My secret inner garden snob was fully gratified the next morning by our visit to York Gate in the outskirts of Leeds. This one-acre garden was created by a couple and their son between the 1950s and 1990s, is now owned by the charity Perennial, is grade II listed, and is justly famous. It had been on my radar to visit for a very long time. We assembled in a circular paved area in front of the house, surrounded by sand beds to provide drainage for dry loving plants, which I presumed was made after the family’s time to help accommodate garden visitors. The rest of the garden wrapped around the side and back of the house on a significant slope. It was divided into many areas, some of them tiny, but never felt cramped or claustrophobic. Some were paved, some gravelled, some had mown grass. There were shady green areas and patches of sun. There were beautifully clipped hedges and informal divisions of shrubs, so that the whole garden was never visible at once. The planting was intricate and perfect, with wonderfully considered plant pairings like the little dots of purple Sanguisorba which exactly picked out the purple of a neighbouring daylily. There were judicious splashes of bright colour such as a vivid orange Hemerocallis. Shady walls had ferns and hostas luxuriating at their feet. Conifers, mulched with large pebbles, each occupied their own space to show their shapes without growing into each other. Every time I turned, I saw something I had not seen before, a tiny path leading among shade loving plants, or bromeliads amusing growing out of the fork in a beech trunk. A stone dolphin spouted water into a long stone trough, while a stone ball at the other end of the trough acted as a full stop. A white painted cast iron fire hydrant provided an eye catcher seen from the top of the garden, while echoing the bark colour of the neighbouring birch trees. An area of stone setts in front of some leaf bins was laid in a complex pattern to accommodate the triangular shape. Everything was well-made, well-chosen and well done. I was deeply satisfied and in awe.
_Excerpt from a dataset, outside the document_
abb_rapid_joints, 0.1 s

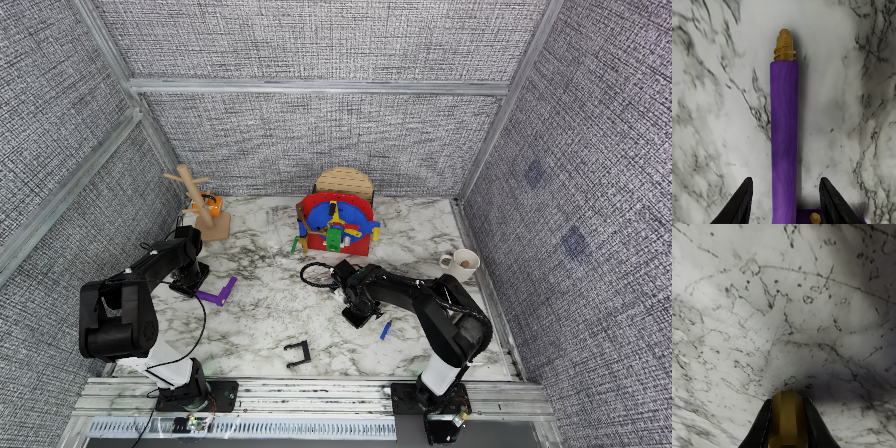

Our final stop on our journey home was Home Farm at Ryhall near Stamford. This was a family garden, which opens for the NGS. The owners were very hospitable and delighted to see visitors, and apologetic that the roses which are a major feature of the garden were past their best. We were however at the right time for the hedges of tall lavender. Their wildflower meadow was still looking nice, with a generous scattering of the white flowered version of lady’s bedstraw, and the seed heads of the grasses waving in the wind. The view out across the rolling Lincolnshire countryside was superb, but did mean that it was a windy garden, and I imagined would be tricky to manage. I walked down the hill across the field outside the gardened area, to stretch my legs after the coach journey and see the tree plantings and saw an immense quantity of rabbit droppings. The local bunny population must have managed to bounce back from the diseases affecting rabbits, and the owners must have to keep a good eye on their rabbit fences.
We got back to Lavenham slightly ahead of schedule, after a very satisfactory trip. I returned with my brain buzzing with ideas and questions, although I must remember when it comes to plans for my own garden that the north of England gets more rain than the Clacton coastal strip. Huge thanks are due to Erica and Maggie for organising it, and especially to poor Karen who helped with the organisation and then couldn’t go on the holiday due to Covid. Dee, our cheerful and unflappable coach driver, deserves a special mention. I am also grateful to my fellow EAGG members for being warm and inclusive to those of us like me who were travelling without a partner or companion. Finally, my thanks go to my husband who once again undertook vast amounts of watering as the south of England sweltered in a heatwave and made it possible for me to go on the trip.